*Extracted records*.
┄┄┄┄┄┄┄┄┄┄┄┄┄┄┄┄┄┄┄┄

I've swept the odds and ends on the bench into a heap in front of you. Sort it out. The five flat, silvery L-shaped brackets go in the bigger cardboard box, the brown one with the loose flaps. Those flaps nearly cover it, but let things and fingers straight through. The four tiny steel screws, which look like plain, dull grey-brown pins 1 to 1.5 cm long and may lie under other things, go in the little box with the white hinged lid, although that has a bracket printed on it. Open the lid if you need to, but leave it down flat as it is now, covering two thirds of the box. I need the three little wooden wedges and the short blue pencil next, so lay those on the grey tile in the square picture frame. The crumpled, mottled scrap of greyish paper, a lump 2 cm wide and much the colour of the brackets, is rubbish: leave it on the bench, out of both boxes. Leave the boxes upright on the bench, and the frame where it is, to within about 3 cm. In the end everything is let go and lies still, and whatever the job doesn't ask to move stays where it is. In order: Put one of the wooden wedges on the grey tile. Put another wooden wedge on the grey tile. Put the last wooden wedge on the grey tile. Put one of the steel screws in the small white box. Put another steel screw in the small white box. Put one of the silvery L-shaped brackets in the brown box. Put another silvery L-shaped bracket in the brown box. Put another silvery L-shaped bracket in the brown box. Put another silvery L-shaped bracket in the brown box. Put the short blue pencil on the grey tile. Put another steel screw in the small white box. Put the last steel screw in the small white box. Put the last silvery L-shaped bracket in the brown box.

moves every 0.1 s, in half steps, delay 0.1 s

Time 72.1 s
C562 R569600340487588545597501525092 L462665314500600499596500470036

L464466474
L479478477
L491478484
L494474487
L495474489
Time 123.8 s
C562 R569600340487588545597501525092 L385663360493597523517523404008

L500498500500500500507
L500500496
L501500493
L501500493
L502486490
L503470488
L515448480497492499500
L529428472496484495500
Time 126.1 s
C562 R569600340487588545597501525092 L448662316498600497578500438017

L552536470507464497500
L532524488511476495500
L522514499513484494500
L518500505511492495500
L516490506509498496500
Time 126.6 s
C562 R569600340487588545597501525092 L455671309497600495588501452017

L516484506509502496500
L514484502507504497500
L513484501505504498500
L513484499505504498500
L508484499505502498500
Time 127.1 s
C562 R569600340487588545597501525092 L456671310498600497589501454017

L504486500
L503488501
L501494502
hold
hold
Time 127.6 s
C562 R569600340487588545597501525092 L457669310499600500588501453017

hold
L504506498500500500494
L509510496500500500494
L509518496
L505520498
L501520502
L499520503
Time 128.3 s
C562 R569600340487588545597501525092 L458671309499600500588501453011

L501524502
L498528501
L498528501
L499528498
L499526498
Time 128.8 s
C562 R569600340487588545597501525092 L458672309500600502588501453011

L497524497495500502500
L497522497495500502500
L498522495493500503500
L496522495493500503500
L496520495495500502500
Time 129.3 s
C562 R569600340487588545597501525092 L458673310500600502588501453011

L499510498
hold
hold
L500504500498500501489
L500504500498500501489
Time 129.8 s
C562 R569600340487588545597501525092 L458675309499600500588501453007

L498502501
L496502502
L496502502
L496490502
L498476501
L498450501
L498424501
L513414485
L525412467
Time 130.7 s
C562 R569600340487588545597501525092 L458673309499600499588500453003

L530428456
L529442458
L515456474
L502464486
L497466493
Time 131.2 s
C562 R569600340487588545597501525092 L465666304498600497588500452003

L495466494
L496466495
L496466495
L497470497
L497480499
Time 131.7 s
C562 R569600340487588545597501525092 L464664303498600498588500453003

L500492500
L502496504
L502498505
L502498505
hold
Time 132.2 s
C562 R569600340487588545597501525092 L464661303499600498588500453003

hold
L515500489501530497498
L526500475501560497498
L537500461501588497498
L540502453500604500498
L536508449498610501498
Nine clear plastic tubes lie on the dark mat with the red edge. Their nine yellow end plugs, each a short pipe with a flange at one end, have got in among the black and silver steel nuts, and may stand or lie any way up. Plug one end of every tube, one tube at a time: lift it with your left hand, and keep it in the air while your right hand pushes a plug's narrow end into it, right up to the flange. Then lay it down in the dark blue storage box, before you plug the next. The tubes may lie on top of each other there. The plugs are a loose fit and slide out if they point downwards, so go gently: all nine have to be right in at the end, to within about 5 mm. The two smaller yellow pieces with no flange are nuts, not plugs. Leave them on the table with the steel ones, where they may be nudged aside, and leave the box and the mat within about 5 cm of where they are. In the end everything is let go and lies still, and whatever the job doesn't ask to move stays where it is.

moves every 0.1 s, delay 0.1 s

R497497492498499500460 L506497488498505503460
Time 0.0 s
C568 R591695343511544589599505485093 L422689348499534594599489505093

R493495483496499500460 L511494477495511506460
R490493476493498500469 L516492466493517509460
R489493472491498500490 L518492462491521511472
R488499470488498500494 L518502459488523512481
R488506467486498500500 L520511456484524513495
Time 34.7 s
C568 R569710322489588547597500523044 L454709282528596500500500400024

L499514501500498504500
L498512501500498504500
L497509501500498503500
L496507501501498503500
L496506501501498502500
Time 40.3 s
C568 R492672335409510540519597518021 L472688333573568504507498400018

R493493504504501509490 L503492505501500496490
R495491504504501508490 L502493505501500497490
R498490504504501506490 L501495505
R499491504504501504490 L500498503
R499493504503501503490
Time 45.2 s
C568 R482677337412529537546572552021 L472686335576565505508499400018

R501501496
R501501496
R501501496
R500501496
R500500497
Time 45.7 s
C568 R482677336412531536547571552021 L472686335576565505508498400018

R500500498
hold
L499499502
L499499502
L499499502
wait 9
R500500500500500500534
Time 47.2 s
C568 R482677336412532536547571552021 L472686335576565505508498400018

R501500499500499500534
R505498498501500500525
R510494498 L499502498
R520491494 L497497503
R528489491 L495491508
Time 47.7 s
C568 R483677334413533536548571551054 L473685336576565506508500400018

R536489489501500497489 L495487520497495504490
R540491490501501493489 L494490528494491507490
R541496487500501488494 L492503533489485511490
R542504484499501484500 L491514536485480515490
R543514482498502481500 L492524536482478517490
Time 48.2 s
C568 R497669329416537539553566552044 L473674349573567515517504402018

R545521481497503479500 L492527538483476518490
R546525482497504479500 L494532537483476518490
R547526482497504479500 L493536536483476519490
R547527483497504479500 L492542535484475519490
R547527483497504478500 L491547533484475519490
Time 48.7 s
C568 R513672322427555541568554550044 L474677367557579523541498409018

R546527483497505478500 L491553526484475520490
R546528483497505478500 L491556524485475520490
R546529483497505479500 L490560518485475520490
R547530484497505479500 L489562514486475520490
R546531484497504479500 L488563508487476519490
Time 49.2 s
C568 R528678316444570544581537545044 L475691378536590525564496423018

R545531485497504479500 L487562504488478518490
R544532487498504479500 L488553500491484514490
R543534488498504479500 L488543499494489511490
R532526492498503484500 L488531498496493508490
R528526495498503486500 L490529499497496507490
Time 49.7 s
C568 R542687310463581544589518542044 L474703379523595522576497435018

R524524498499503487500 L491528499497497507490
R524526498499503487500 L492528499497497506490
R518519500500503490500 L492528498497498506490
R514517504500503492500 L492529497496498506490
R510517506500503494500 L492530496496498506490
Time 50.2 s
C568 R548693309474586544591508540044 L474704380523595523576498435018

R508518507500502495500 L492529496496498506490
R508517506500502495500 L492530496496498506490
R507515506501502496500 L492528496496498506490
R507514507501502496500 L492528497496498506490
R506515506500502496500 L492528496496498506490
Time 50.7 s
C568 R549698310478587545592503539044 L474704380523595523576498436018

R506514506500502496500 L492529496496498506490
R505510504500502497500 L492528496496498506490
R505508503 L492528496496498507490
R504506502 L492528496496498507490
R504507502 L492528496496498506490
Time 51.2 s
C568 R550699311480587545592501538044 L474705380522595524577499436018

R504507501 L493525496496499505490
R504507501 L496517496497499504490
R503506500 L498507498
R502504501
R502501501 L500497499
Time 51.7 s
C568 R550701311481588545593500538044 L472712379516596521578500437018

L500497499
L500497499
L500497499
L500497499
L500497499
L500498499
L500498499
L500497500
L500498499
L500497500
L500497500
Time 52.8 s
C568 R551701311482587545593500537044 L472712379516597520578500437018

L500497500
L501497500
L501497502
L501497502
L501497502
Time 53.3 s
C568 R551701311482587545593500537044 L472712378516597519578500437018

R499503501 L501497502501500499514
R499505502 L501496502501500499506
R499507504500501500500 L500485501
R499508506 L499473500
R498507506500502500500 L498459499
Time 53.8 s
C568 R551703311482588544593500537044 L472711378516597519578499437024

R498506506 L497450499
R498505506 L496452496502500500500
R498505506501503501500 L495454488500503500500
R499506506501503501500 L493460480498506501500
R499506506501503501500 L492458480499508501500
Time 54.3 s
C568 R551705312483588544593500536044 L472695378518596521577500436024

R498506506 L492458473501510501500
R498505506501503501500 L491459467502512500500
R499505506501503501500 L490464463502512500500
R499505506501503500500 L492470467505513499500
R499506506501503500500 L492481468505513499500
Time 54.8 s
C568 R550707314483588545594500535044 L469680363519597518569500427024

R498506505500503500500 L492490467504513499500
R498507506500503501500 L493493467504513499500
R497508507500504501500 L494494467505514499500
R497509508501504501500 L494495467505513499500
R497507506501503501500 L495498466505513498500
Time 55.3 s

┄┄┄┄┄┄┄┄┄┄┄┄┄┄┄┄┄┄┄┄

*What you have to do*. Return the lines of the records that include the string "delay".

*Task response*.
moves every 0.1 s, in half steps, delay 0.1 s
moves every 0.1 s, delay 0.1 s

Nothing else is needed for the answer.